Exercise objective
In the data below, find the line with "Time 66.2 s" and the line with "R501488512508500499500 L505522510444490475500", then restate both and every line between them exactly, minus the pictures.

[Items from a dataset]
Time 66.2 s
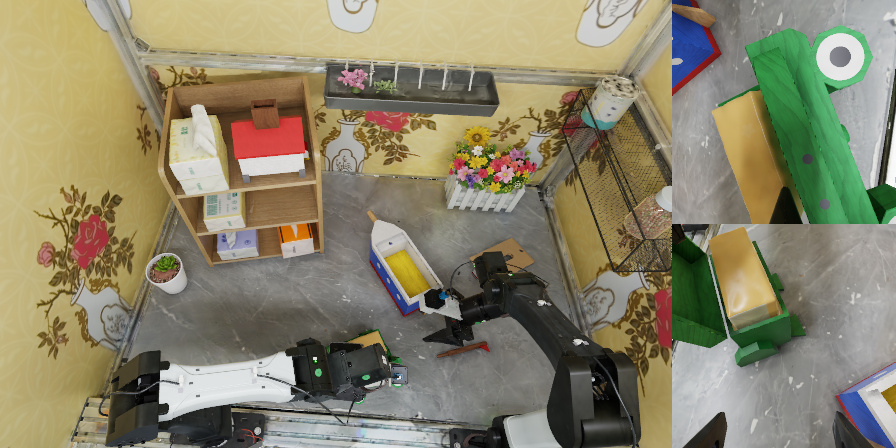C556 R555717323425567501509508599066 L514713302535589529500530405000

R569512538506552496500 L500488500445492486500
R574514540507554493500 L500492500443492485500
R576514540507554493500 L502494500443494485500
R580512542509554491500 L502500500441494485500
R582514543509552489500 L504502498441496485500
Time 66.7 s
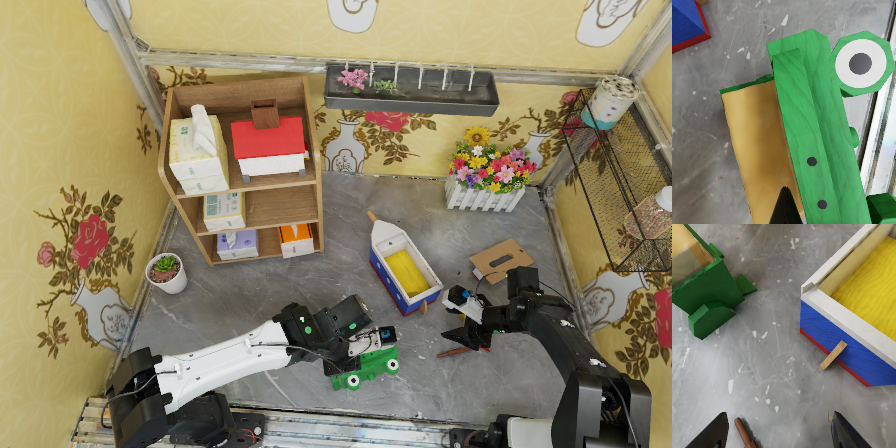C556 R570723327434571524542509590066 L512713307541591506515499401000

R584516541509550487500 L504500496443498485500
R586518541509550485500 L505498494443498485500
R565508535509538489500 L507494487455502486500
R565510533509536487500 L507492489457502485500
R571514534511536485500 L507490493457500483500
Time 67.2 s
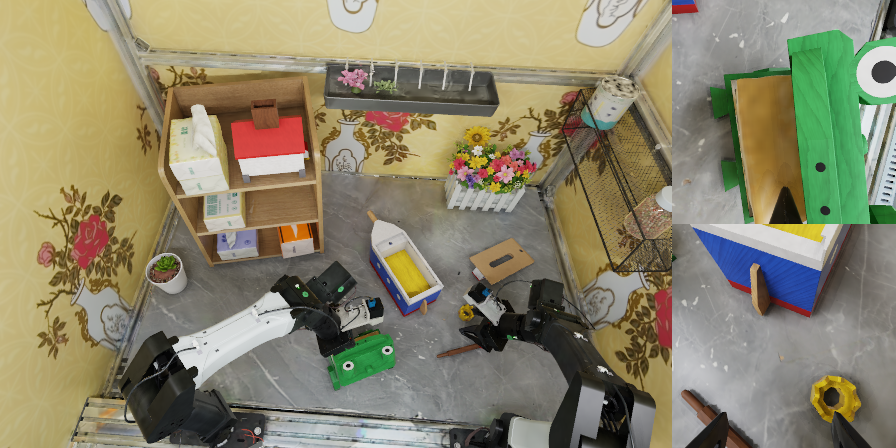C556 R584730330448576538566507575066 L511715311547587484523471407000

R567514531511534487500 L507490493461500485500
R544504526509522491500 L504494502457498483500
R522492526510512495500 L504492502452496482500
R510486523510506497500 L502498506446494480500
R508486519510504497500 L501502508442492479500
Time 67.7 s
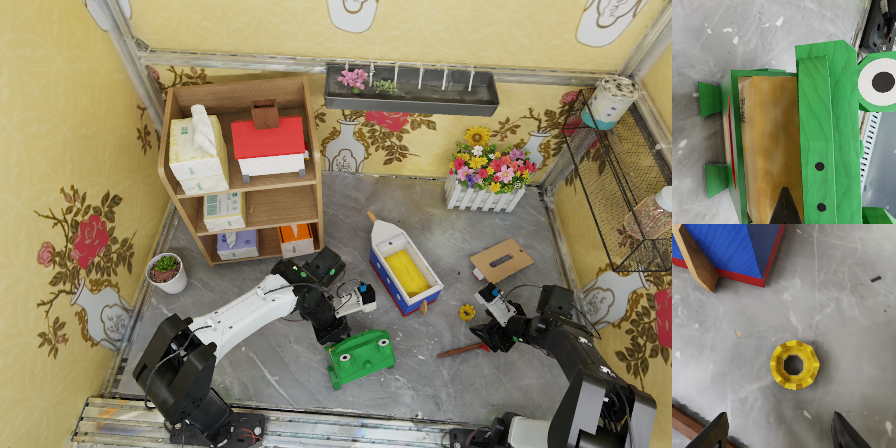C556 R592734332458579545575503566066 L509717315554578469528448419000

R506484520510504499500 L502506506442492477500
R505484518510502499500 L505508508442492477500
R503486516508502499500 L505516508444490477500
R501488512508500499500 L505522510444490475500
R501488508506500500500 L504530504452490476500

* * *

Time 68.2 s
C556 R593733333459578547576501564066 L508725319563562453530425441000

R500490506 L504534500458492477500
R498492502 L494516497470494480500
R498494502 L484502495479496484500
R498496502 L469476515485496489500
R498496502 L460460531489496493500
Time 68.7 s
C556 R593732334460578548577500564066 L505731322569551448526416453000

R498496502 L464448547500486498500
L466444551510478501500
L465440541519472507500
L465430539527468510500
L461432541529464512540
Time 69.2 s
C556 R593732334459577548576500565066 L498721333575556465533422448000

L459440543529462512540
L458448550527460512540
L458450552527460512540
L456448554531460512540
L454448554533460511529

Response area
Time 66.2 s
C556 R555717323425567501509508599066 L514713302535589529500530405000

R569512538506552496500 L500488500445492486500
R574514540507554493500 L500492500443492485500
R576514540507554493500 L502494500443494485500
R580512542509554491500 L502500500441494485500
R582514543509552489500 L504502498441496485500
Time 66.7 s
C556 R570723327434571524542509590066 L512713307541591506515499401000

R584516541509550487500 L504500496443498485500
R586518541509550485500 L505498494443498485500
R565508535509538489500 L507494487455502486500
R565510533509536487500 L507492489457502485500
R571514534511536485500 L507490493457500483500
Time 67.2 s
C556 R584730330448576538566507575066 L511715311547587484523471407000

R567514531511534487500 L507490493461500485500
R544504526509522491500 L504494502457498483500
R522492526510512495500 L504492502452496482500
R510486523510506497500 L502498506446494480500
R508486519510504497500 L501502508442492479500
Time 67.7 s
C556 R592734332458579545575503566066 L509717315554578469528448419000

R506484520510504499500 L502506506442492477500
R505484518510502499500 L505508508442492477500
R503486516508502499500 L505516508444490477500
R501488512508500499500 L505522510444490475500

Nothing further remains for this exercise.